Birth Date: | 29 July 1918 |
Birth Place: | Kupiansk, Ukrainian State |
Death Place: | Moscow, Russia |
Vladimir Dimitrievich Dudintsev (Russian: Влади́мир Дми́триевич Дуди́нцев, ; 29 July 1918 – 23 July 1998) was a Soviet writer who gained fame for his 1956 novel, Not by Bread Alone, published at the time of the Khrushchev Thaw.
Dudintsev, the son of a member of the gentry, attended law school in Moscow and fought during the Second World War. After the war, he became a reporter and writer.
Motivated by a report of Soviet apparatchiks refusing to credit a report of a deposit of nickel because Soviet dogma said it was impossible, Dudintsev wrote Not by Bread Alone, the tale of an engineer who is frustrated by bureaucrats when he attempts to bring forth his invention. The novel sparked wild enthusiasm among the Soviet population. Official reaction soon turned against the book, and Dudintsev suffered years of poverty, and was only able to publish occasional works. As the USSR tottered, in 1987, Dudintsev published a novel, The White Robes, for which he was awarded a State Prize the following year.
Dudintsev was born in Kupiansk (now in Kharkiv Oblast, Ukraine). His father, a member of the gentry, served as a White Russian officer, and was executed by the Bolsheviks. Despite his paternity, he was able to be accepted into the Moscow Law Institute. In the Second World War, he rose to the rank of company commander. Wounded near Leningrad, he was demobilized and spent the remainder of the war in the military prosecutor's office. After the war, he worked for Komsomolskaya Pravda.[1]
Dudintsev wrote a book of short stories, Among Seven Bogatyrs, which he published in 1953. Several of the stories in that book deal with an explosives team, blasting away mountainsides for a new railroad.

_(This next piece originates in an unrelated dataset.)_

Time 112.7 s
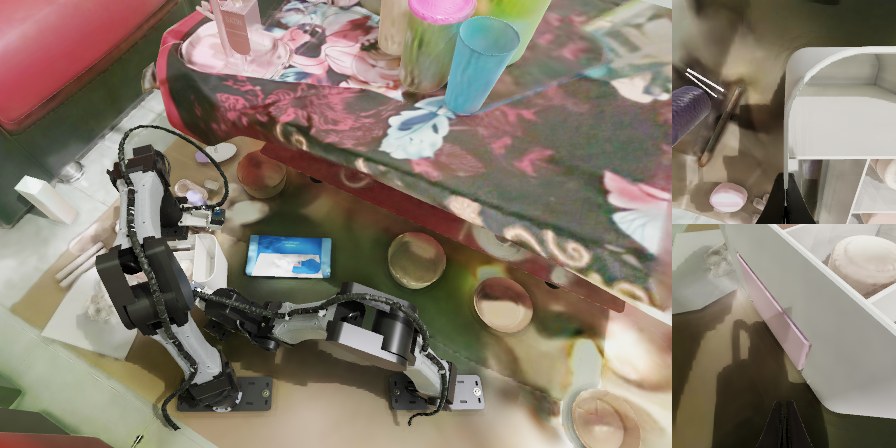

While travelling, Dudintsev heard a story about a worker who could not convince his superiors that he had discovered a valuable nickel deposit, because the discovery went against Soviet dogma. This became the basis of Not by Bread Alone.[1] However, Dudintsev had great difficulty finding a publisher willing to print the novel, and the manuscript languished until Communist Party First Secretary Nikita Khrushchev delivered his Secret Speech in February 1956, attacking Stalinization. In the slightly more relaxed times which followed, Dudintsev was able to get Novy Mir to print the work.[1] However, Khrushchev accused Dudintsev of taking "a malicious joy in describing the negative sides of Soviet life".[1] Dudintsev was dismayed at the propaganda usage some foreign countries made from his book. Dudintsev was bitterly attacked at a meeting of the Union of Writers; the author fainted during the meeting.
After the attacks, Dudintsev was shunned by most. He was able to get two books of his stories published in 1959 and 1963, and in 1960, published a work of science fiction, A New Year's Fairy Tale. He survived from loans and gifts. In 1987, after the onset of Perestroika, he published The White Robes, a fictionalized version of the devastation which Trofim Lysenko wreaked on Soviet genetic study, and received the USSR State Prize for it the following year. He died in 1998.[1]